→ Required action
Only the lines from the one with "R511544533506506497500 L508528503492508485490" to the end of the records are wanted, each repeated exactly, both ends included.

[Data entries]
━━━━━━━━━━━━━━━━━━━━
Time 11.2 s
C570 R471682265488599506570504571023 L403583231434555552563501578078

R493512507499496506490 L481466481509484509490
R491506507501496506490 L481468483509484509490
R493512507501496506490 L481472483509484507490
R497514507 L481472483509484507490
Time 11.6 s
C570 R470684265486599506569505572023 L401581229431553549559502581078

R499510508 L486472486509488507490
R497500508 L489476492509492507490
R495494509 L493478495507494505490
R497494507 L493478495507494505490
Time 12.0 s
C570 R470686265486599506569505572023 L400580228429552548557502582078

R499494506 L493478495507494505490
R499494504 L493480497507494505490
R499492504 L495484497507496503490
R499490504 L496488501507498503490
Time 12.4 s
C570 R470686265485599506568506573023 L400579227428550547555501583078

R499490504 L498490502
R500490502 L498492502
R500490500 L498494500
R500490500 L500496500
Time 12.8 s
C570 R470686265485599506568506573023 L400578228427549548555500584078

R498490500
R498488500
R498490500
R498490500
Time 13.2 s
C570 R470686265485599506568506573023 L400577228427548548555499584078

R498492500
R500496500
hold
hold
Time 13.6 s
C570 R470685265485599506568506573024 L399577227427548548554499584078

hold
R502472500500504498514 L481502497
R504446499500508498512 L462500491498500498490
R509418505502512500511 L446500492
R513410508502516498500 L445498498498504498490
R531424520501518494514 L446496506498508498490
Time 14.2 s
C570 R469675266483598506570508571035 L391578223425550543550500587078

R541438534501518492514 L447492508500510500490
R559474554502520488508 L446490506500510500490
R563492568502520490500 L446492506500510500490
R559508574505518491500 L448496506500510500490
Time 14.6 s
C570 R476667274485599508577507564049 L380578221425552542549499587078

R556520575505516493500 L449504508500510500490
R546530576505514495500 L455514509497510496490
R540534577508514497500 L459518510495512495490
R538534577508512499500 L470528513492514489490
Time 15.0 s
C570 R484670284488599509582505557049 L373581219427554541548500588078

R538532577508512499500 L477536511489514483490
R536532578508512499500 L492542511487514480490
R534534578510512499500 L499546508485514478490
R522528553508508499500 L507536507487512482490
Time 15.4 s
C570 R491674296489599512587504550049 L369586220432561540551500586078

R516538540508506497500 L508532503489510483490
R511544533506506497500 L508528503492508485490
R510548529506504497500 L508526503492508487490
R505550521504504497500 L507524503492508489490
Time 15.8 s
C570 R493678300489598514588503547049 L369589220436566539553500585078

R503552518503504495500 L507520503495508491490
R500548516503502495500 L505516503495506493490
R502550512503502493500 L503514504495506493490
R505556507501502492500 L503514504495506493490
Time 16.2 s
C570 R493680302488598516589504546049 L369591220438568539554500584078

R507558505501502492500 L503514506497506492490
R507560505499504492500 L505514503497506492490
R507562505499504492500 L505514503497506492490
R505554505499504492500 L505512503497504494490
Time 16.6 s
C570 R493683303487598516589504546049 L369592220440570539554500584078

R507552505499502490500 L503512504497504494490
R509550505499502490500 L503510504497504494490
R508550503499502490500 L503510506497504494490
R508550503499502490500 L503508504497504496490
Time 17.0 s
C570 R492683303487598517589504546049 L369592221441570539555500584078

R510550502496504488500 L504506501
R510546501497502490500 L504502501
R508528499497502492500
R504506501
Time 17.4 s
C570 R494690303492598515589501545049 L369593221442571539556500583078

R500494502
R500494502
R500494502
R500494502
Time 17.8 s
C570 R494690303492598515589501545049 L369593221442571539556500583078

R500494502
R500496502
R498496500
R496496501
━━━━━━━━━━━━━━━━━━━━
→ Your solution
R511544533506506497500 L508528503492508485490
R510548529506504497500 L508526503492508487490
R505550521504504497500 L507524503492508489490
Time 15.8 s
C570 R493678300489598514588503547049 L369589220436566539553500585078

R503552518503504495500 L507520503495508491490
R500548516503502495500 L505516503495506493490
R502550512503502493500 L503514504495506493490
R505556507501502492500 L503514504495506493490
Time 16.2 s
C570 R493680302488598516589504546049 L369591220438568539554500584078

R507558505501502492500 L503514506497506492490
R507560505499504492500 L505514503497506492490
R507562505499504492500 L505514503497506492490
R505554505499504492500 L505512503497504494490
Time 16.6 s
C570 R493683303487598516589504546049 L369592220440570539554500584078

R507552505499502490500 L503512504497504494490
R509550505499502490500 L503510504497504494490
R508550503499502490500 L503510506497504494490
R508550503499502490500 L503508504497504496490
Time 17.0 s
C570 R492683303487598517589504546049 L369592221441570539555500584078

R510550502496504488500 L504506501
R510546501497502490500 L504502501
R508528499497502492500
R504506501
Time 17.4 s
C570 R494690303492598515589501545049 L369593221442571539556500583078

R500494502
R500494502
R500494502
R500494502
Time 17.8 s
C570 R494690303492598515589501545049 L369593221442571539556500583078

R500494502
R500496502
R498496500
R496496501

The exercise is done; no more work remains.